マイケルのパフォーマンスが凝縮された映画、人類必見!

 マイケル・ジャクソン。20世紀のポピュラー音楽に大きな足跡を残したキング・オブ・ポップ。最後のスーパースター。彼は最高の歌手であり、ソングライターであり、ダンサーだった。それだけではなく、音楽プロモーション・ビデオのクオリティを、飛躍的に高めたことでも知られている。
 マイケルが映像の分野で世界中の注目を集めたきっかけは、1983年発表の「スリラー」のプロモーション・フィルムだった。このフィルムは、「ブルース・ブラザース」の監督で、ホラー演出にも定評のあるジョン・ランディスが手がけた。
 通常のミュージシャンのプロモーション・ビデオとは一線を画し、13分の短編映画として製作された。楽曲パートの前後に、前フリとオチのシークエンスが付け足され、ミュージカルのようになっている。ビデオソフトとしても発売され、ビデオソフトを所有することがまだ一般的ではなかった時代に好調な売れ行きを記録した。

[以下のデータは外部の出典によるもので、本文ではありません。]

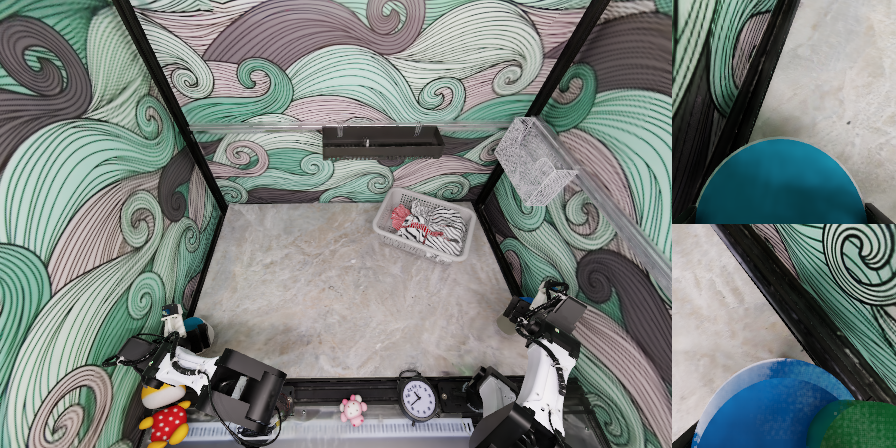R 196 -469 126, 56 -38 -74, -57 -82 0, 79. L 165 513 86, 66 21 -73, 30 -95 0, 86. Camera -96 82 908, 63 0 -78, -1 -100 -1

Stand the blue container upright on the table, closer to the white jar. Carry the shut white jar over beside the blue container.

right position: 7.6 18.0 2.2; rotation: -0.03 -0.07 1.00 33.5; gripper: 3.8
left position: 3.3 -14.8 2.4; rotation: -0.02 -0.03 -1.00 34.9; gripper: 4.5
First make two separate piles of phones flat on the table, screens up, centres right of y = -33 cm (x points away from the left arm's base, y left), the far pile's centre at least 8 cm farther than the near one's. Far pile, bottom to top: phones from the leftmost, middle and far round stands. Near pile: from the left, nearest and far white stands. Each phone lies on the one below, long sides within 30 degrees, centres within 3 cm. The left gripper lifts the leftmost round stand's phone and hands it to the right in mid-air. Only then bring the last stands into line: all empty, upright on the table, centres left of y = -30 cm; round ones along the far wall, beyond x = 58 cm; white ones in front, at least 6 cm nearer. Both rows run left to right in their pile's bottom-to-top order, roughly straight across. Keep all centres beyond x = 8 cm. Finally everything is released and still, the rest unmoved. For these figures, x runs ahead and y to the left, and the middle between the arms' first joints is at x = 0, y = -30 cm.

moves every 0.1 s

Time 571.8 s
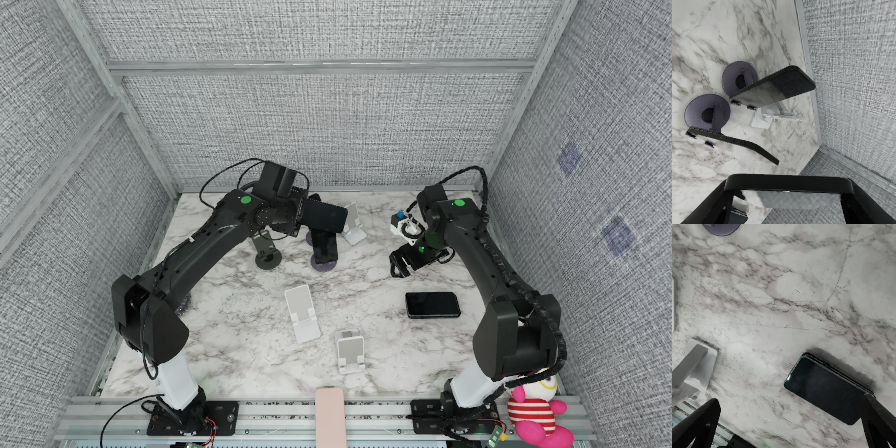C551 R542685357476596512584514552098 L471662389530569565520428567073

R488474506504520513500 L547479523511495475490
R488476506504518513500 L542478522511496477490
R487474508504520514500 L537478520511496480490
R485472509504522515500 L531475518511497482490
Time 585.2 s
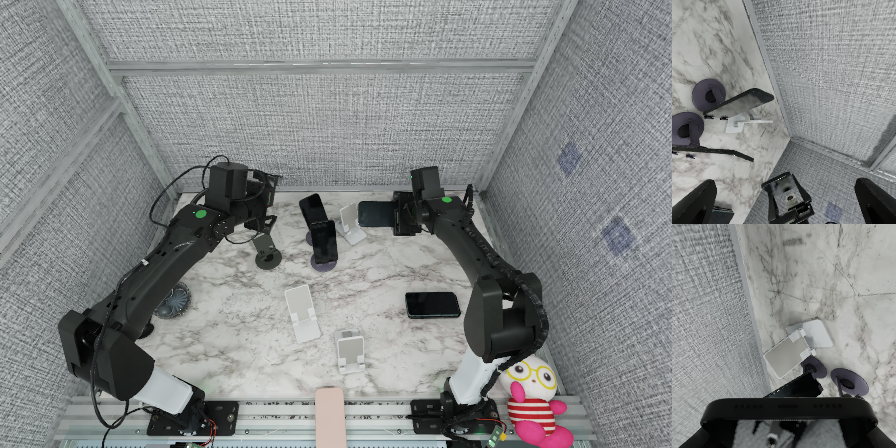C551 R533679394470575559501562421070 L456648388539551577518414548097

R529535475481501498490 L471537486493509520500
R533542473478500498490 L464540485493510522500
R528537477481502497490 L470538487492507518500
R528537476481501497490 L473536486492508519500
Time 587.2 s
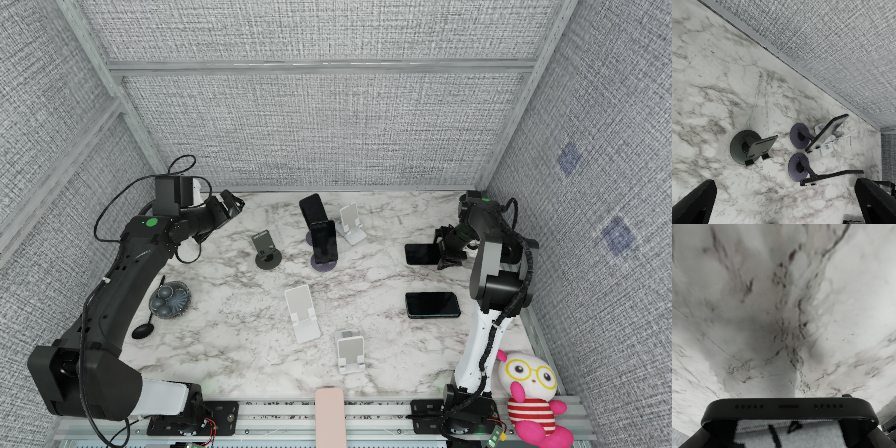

 つづく1987年の「BAD」では、硬派な作風で知られるマーティン・スコセッシが演出を担当。スラム出身でありながら自らの状況を改善しようとするマイケルと、現状に甘んじてギャングになることも厭わない旧友との葛藤を見事なダンスパートを挟んで描いている。ちなみにマイケルの旧友役はデビュー間もないウェズリー・スナイプスが演じている。
 一方、1986年にはディズニーランドの3D映画アトラクション「キャプテンEO」にも。こちらは「ゴッドファーザー」のフランシス・コッポラが演出した。「スリラー」、「BAD」も最高だが、この時期のマイケルの集大成ともいえるのが映画「ムーンウォーカー」だ。
 「ムーンウォーカー」は、1987年9月に日本から始まったマイケルの初ソロツアー、”BADツアー”の厳しいスケジュールの合間を縫って撮影された。
 タイトルはもちろん、マイケルのムーンウォークにかけたもの。この映画は、日本では1988年、BADツアーでの再来日を控えた10月に公開された。本国アメリカ国内ではBADツアーの千秋楽に合わせて、クリスマス時期の劇場公開を予定していたが、ツアースケジュール変更のため翌年1月にビデオ発売された。
 マイケルのクレジットは主演、製作総指揮、原案、音楽。BADツアーにおける名演「マン・イン・ザ・ミラー」から始まり、ジャクソン5時代からソロに到るまでの足跡、BADプロモのパロディ、新作PV2本、そして中篇「スムース・クリミナル」で構成されるアンソロジー形式となっている。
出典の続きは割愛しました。